Quand un groupe arrivait en retard, on y passait la nuit, avec l’angoisse de ne pas terminer à temps...

Et puis la Suisse n’admet que les enfants de moins de 16 ans.
Alors, il faut tromper, tricher, truquer, avec une fausse carte et un uniforme scout qui rajeunit ! Et il y a encore l’argent à trouver. Les passeurs risquent gros (la prison ou l’exécution par les Allemands).
Ainsi la plupart exigent-ils trois à cinq mille francs par personne passée, adulte ou enfant. Parfois, au bureau de l’OSE, à Chambéry, à Megève, pour un groupe partant le soir, on n’a pas encore réuni à midi de quoi payer le passage... Les adultes sont systématiquement refoulés par les Suisses – sauf les personnes âgées de plus de 60 ans et les familles avec un ou deux enfants en bas âge.
Alors, vite, on fabrique des familles : un homme, une femme, qui ne s’étaient jamais vus deviennent pour quelques heures ou quelques jours mari et femme. On leur met deux petits enfants sur les bras... et le tour est joué !

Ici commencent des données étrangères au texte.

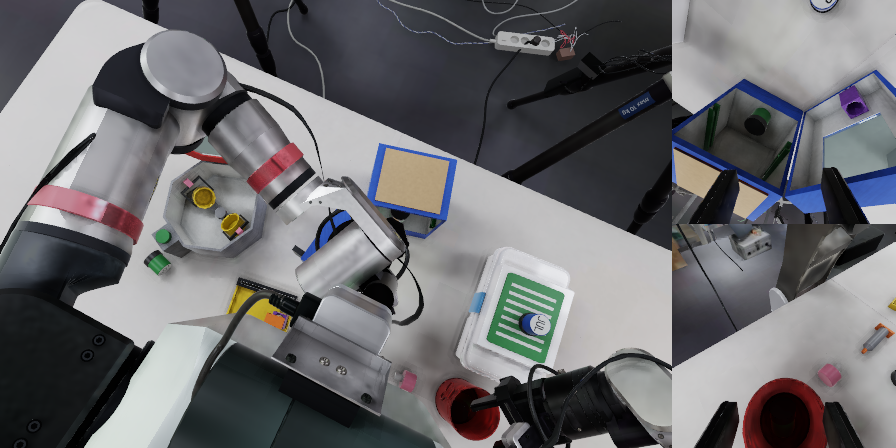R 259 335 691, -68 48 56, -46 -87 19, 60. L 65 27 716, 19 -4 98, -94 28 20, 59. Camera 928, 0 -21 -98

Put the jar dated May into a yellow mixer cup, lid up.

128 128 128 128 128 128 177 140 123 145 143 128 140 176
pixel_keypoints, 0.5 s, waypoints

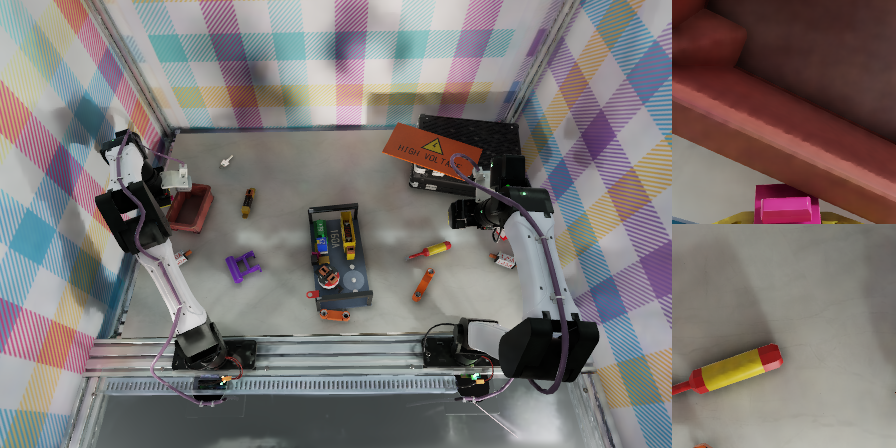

Quant aux points de passage frontaliers les plus fréquentés, ils se situaient en Savoie et Haute –Savoie : Ville-la-Grand (dans la banlieue d’Annemasse), Souvaine, Collonges-sous-Salève, Saint-Julien-en- Genevois, Saint-Gingolph, Veigy... Mais dévouement, courage, ruses et complicités ne pouvaient pas toujours parvenir à vaincre le dernier obstacle : Le REFOULEMENT par les Suisses.